Национальное собрание показывало все эти слабости самолюбия и пороки: Мирабо был продажен, Барнав завистлив, Робеспьер фанатичен, якобинцы жестоки, национальная гвардия эгоистична, Лафайет нерешителен, правительство ничтожно. Каждый хотел революции только для себя и только по своей мерке; она бы тысячу раз разбилась обо все эти утесы, если бы в человеческих делах не было чего-то более сильного, чем сами люди.
Таким образом, все тогда находилось в ослеплении, кроме самой революции. Орудия революции были порочны, развратны или эгоистичны, но самая идея оставалась чистой и неоскверненной. Если бы партии и люди, замешанные в эти великие события, с первого дня взяли руководителем в своих действиях добродетель, а не страсти, то все несчастья, поразившие их, миновали бы как их самих, так и их отечество. Если бы король был тверд и разумен, духовенство не интересовалось делами мирскими, аристократия была справедлива, народ умерен, Мирабо неподкупен, Лафайет решителен, а Робеспьер человеколюбив, то революция явилась бы во Франции, а затем и в Европе, величественной и спокойной, подобно божественной мысли.

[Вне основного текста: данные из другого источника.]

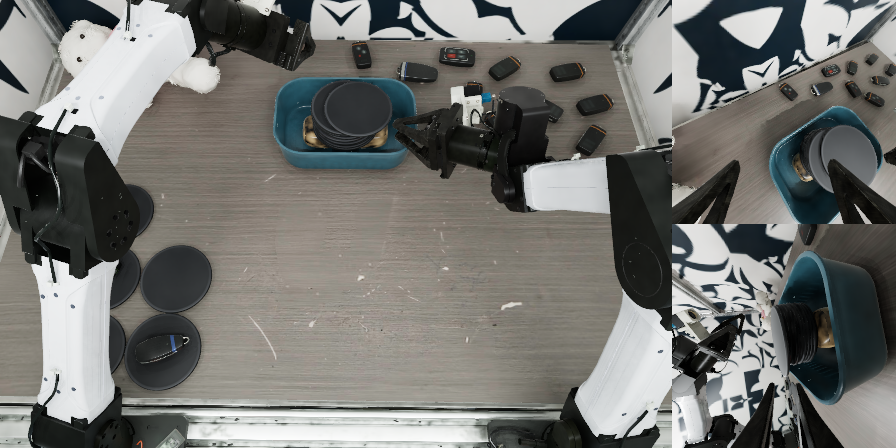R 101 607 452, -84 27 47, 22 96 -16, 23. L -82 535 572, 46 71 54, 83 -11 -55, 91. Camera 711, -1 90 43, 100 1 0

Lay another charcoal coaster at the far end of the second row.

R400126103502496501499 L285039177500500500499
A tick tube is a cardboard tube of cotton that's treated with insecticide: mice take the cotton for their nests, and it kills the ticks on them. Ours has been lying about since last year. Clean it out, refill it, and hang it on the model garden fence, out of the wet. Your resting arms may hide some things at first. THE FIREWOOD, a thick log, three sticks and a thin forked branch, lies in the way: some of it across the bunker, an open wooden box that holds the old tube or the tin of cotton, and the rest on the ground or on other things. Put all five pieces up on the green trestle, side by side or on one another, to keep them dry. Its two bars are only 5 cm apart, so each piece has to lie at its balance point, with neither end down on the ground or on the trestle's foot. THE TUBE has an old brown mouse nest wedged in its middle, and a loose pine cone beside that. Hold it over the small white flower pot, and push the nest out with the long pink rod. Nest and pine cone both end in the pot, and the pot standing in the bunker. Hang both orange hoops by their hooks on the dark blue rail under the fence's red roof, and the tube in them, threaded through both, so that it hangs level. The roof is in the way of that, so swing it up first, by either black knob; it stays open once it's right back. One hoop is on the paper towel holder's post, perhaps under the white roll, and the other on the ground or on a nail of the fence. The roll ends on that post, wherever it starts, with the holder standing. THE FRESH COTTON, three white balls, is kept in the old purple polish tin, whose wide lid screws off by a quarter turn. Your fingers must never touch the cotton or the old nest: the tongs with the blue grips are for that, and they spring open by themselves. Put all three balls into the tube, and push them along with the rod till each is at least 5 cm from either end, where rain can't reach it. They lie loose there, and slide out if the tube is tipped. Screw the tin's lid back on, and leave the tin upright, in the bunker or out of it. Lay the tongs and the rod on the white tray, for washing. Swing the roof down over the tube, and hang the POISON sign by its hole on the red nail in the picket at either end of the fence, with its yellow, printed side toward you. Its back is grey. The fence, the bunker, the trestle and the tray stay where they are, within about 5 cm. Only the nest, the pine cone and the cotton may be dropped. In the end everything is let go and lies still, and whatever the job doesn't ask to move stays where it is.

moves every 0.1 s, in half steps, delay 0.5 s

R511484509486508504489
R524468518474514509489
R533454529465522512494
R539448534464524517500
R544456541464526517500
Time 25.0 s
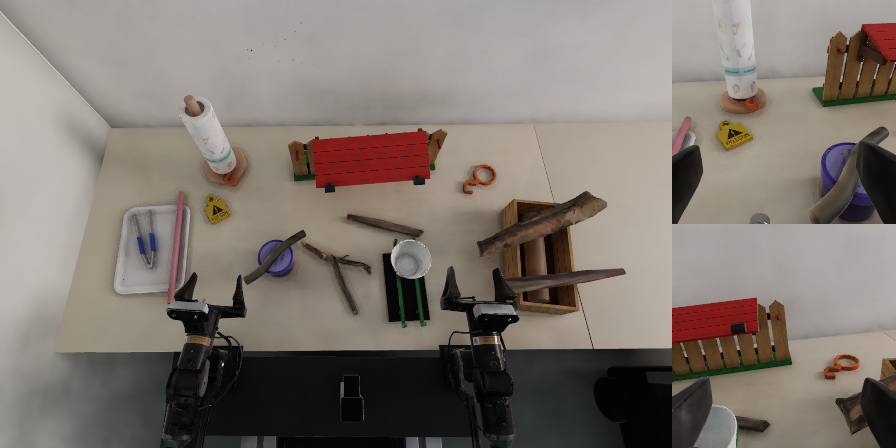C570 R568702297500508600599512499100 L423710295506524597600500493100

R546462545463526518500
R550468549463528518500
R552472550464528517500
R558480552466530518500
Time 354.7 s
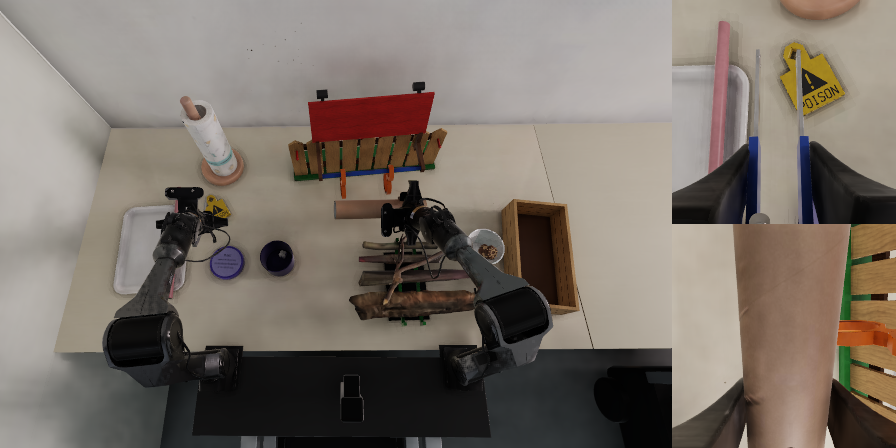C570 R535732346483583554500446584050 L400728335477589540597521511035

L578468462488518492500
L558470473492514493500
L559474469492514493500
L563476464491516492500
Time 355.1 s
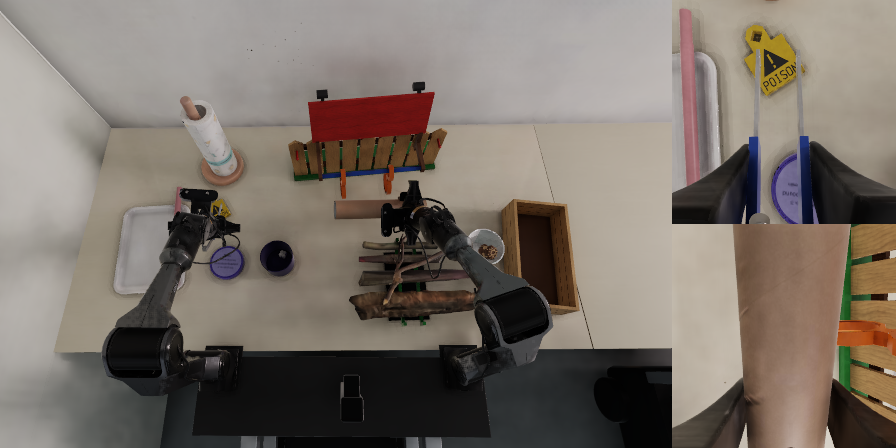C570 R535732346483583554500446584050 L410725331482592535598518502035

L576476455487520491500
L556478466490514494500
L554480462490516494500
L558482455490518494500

Но случилось иначе. Мысль самая святая, самая справедливая, пройдя через несовершенное человечество, является в лохмотьях и в крови. Даже те, кто породили эту мысль, отворачиваются от нее. Но преступлению не дано унизить истину. Кровь, обагряющая людей, не пятнает идею и — несмотря на эгоизм, унижающий ее, на подлости, спутывающие ее и преступления, которые ее бесчестят, — оскверненная революция очищается, приходит к самосознанию, торжествует и будет торжествовать.
II
Национальное собрание, ослабленное двухлетним давлением, замедлило законодательный процесс: как скоро разрушать было нечего, Собрание не знало, что и делать. Великие голоса, которые долго потрясали Францию, были заглушены смертью или замолкли под влиянием равнодушия. Мори, Казалес, Клермон-Тоннер не интересовались более борьбой, в которой честь была спасена, а победа уже невозможна. Только время от времени какой-нибудь всплеск вражды между партиями прерывал обычное однообразие теоретических рассуждений Собрания.

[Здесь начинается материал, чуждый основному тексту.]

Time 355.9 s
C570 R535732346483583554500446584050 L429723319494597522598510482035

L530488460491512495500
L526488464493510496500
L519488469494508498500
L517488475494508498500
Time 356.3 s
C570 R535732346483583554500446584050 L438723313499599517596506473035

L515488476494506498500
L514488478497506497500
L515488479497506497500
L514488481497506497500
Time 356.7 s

Такова была схватка 10 июня между Казалесом и Робеспьером по поводу роспуска офицеров армии. «Зачем нам предлагают комитеты?! — возмущался Робеспьер. — Полагаться на присягу, на честь офицеров в защите конституции, которую они презирают? О какой чести говорят нам? Какая эта может быть честь, которая стоит выше добродетели и любви к своей стране? Я горжусь тем, что не верю в подобную честь». Казалес, сам офицер, возражал в негодовании: «Я не буду безответно слушать такую низкую клевету!» При этих словах на левой стороне поднялся сильный ропот; ряды друзей революции огласились криками. Роялистский оратор продолжал: «Я довольно уже сдерживал свое негодование, слыша обвинения против двух тысяч граждан, которые во всех кризисах подавали пример самого геройского терпения! Я слушал предыдущего оратора потому, что, повторяю, я сторонник самой безграничной свободы мнений; но нет такой власти, которая запретила бы мне относиться к этим наветам с заслуженным презрением. Если вы примете меру, которую вам предлагают, наши границы будут преданы неприятельскому нашествию, а сама страна — своеволию и грабежу необузданных солдат!» Эти энергичные слова стали похоронной речью прежней армии, и проект был принят.

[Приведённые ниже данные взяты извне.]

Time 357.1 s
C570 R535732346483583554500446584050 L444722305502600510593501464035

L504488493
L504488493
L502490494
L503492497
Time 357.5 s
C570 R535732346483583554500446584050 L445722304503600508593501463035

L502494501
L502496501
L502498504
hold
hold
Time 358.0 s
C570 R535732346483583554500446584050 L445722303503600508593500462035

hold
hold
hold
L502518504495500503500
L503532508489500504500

Прения об уничтожении смертной казни дали Адриану Дюпору возможность произнести одну из тех речей, которые переживают свое время. Следуя путем строгой логики, он показал, что общество, сохраняя за собой право человекоубийства, тем до известной степени оправдывает обыкновенное убийство и что самым действенным средством осудить и предупредить это последнее будет выказать отвращение к насильственному лишению жизни вообще. Робеспьер (которому впоследствии предстояло все принести в жертву смерти) требовал, чтобы у общества было отнято право наказывать смертью. Если бы предрассудки юристов не одержали верх над здравым учением нравственной философии, кто знает, от какого кровопролития избавилась бы Франция…
Но эти прения гораздо меньше обращали на себя общественное внимание, чем страстные схватки в периодической печати. Все пламенные умы бросились на это поприще: сам Мирабо подал этому пример, сходя с трибуны. Бриссо, Горса, Карра, Прюдом, Фрерон, Дантон, Фоше, Кондорсе редактировали демократические газеты, в которых уже начинали требовать уничтожения королевской власти, «величайшего бича, какой когда-либо позорил род человеческий». Марат соединил в себе всю ненависть, какая бродила в разлагавшемся обществе, сделался выразителем народного гнева. Притворяясь, что сам проникнут этим гневом, он писал буквально желчью и кровью, изобрел новый язык людей, одержимых бешенством.